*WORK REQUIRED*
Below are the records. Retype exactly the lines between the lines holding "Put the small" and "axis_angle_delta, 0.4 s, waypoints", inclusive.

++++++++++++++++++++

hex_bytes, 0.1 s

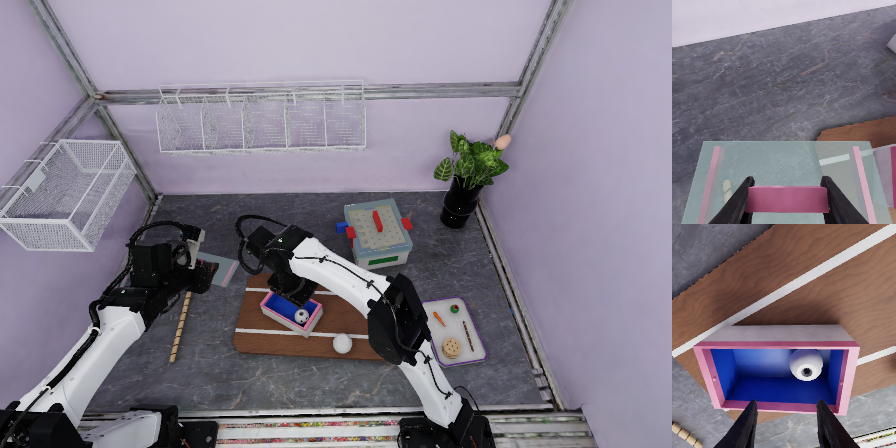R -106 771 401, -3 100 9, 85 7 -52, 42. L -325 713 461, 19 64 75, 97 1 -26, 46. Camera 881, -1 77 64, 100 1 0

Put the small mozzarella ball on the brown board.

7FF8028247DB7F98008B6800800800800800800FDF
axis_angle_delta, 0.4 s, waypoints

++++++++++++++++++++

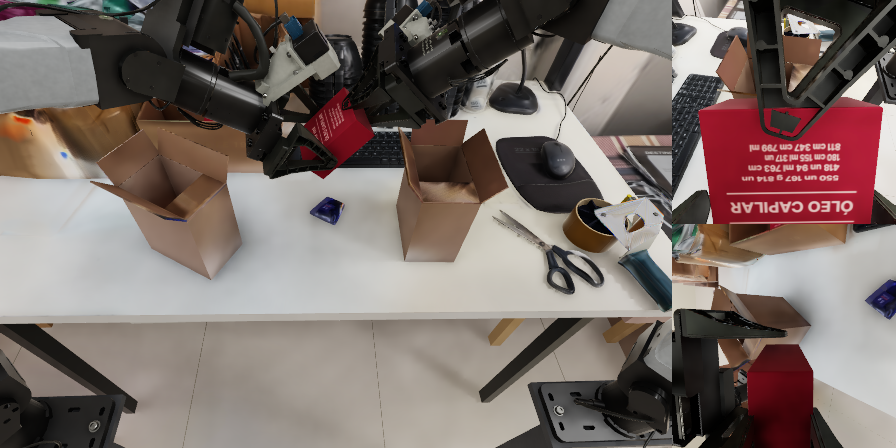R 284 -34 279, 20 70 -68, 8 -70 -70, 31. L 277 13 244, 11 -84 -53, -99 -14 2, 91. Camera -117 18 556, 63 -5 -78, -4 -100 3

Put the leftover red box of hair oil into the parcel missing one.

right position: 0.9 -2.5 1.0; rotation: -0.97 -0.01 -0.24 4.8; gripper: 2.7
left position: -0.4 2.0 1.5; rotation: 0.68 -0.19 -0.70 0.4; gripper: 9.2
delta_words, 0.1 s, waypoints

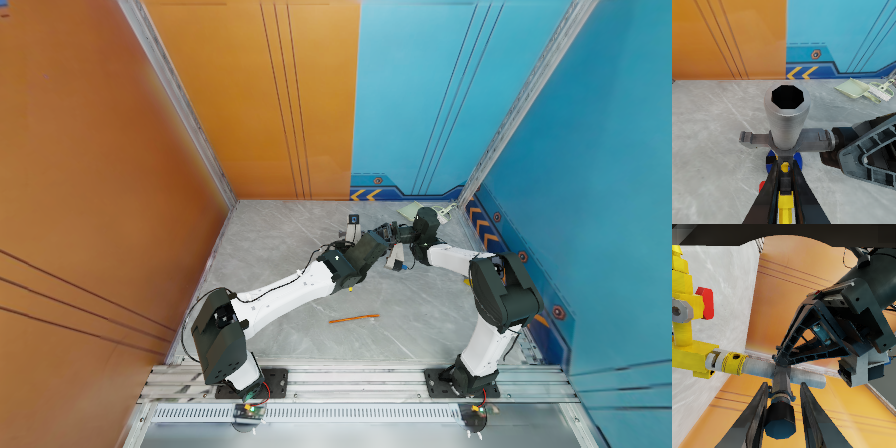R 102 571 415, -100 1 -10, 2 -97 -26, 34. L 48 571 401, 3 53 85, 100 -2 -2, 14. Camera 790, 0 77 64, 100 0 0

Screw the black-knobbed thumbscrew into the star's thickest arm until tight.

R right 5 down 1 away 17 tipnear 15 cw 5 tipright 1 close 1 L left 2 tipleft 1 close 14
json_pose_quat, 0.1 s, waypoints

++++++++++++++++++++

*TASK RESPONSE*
Put the small mozzarella ball on the brown board.

7FF8028247DB7F98008B6800800800800800800FDF
axis_angle_delta, 0.4 s, waypoints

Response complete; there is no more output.